Late outcome, therapy and systemic ventricular function in patients with a systemic right ventricle: data of the German National Register for Congenital Heart Defects.

Große Fortschritte in der Herzmedizin haben die Lebenserwartung bei angeborenen Herzfehlern deutlich erhöht. Selbst bei schwerem angeborenem Herzfehler erreichen heute über 90 Prozent der Betroffenen das Erwachsenenalter. Allerdings sind sie anders als Herzgesunde auf eine lebenslange regelmäßige fachärztliche Kontrolle und Nachsorge angewiesen.
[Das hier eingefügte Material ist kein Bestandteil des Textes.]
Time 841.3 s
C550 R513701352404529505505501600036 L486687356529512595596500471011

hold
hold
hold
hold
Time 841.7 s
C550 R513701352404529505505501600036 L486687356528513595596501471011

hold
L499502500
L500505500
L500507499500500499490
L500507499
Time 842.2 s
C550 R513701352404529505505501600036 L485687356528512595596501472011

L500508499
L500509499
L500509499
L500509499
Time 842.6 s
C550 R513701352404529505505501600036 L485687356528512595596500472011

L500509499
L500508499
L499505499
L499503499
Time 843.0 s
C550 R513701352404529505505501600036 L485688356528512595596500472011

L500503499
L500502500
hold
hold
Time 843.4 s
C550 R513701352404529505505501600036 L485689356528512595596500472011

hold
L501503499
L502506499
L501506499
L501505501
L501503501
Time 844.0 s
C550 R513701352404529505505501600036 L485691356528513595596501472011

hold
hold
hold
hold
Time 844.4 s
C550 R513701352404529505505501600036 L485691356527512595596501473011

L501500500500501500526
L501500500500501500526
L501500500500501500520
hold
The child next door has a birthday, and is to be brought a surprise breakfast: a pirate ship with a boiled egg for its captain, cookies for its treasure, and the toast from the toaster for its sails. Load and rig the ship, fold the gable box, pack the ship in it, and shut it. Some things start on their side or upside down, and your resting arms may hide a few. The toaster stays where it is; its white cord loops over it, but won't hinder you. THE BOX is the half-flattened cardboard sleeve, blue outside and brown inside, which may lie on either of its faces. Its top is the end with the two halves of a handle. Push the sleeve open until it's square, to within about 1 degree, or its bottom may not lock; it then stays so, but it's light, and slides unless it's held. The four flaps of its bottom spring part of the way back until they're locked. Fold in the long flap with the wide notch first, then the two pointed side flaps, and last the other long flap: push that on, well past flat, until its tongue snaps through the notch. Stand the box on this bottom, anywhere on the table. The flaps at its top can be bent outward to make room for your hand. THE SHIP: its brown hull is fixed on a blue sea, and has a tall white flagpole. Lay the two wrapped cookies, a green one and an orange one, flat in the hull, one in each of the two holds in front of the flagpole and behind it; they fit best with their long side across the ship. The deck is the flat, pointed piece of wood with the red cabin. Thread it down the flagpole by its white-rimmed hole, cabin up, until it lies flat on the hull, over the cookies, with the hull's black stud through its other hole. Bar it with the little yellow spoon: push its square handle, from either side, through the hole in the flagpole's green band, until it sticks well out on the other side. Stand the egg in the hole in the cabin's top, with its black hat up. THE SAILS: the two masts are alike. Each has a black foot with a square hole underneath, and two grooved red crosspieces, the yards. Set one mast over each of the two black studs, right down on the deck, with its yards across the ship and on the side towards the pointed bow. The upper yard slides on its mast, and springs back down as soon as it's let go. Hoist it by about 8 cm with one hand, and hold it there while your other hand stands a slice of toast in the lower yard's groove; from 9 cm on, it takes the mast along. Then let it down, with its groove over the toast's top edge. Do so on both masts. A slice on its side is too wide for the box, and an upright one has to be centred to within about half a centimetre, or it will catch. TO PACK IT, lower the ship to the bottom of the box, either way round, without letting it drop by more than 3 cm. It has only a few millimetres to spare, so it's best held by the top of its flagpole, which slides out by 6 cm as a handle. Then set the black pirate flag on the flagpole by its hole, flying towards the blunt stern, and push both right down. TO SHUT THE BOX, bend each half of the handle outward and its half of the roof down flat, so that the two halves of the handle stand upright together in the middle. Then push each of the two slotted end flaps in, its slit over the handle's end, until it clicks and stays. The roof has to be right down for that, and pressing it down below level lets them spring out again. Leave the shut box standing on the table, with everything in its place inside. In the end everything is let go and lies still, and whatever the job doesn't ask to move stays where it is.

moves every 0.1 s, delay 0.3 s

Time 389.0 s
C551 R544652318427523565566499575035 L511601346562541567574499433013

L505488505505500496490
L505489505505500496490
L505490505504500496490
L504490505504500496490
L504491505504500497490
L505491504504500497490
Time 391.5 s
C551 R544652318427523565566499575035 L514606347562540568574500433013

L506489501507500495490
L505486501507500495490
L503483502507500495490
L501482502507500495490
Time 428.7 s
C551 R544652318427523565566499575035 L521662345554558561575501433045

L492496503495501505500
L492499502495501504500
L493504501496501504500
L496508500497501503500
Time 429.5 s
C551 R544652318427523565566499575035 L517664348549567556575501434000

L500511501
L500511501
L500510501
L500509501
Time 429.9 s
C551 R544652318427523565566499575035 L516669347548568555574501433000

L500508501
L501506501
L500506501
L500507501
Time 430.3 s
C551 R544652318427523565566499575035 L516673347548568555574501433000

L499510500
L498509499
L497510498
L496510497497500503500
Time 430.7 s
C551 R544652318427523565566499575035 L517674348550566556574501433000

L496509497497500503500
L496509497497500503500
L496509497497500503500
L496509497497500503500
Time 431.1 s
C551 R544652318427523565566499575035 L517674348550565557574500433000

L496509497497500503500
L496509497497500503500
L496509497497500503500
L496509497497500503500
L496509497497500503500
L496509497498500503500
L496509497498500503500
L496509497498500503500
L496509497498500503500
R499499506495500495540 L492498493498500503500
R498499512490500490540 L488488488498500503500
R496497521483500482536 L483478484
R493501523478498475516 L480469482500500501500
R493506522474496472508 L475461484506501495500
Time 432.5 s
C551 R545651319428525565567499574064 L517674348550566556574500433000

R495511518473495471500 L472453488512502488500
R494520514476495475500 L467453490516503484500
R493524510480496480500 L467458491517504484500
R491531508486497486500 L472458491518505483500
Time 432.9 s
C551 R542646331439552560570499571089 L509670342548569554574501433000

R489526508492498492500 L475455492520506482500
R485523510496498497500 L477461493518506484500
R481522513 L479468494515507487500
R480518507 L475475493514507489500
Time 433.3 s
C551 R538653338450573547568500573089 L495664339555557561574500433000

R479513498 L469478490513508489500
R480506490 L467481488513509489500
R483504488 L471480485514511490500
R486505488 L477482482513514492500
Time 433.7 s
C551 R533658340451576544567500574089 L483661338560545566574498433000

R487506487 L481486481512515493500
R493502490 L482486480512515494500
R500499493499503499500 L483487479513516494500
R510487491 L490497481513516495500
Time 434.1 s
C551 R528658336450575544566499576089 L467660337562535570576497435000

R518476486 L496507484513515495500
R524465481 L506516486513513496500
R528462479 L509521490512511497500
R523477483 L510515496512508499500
Zu spät erkannt können Folgeerkrankungen und Komplikationen Lebenserwartung und Lebensqualität erheblich vermindern. „Im Langzeitverlauf zählen die Entstehung einer Herzschwäche und der plötzliche Herztod zu den großen Risiken. Das gilt besonders auch für Patientinnen und Patienten mit systemischem rechtem Ventrikel“, sagt Corinna Lebherz, EMAH-Kardiologin und Oberärztin an der Klinik für Kardiologie, Angiologie und Internistische Intensivmedizin der Uniklinik RWTH Aachen.

Wenn die rechte Herzkammer übernimmt

Für das überlebensnotwendige Zusammenspiel von Lungenkreislauf und Körperkreislauf ist unser Herz der entscheidende Motor. Bei einem gesunden Herzen wird sauerstoffarmes Blut mit niedrigem Druck von der rechten Herzkammer in die Lunge gepumpt und dort mit Sauerstoff angereichert. Die muskelstarke linke Herzkammer pumpt das sauerstoffreiche Blut mit höherem Druck aus der Lunge in den Körperkreislauf und versorgt damit sämtliche Organe.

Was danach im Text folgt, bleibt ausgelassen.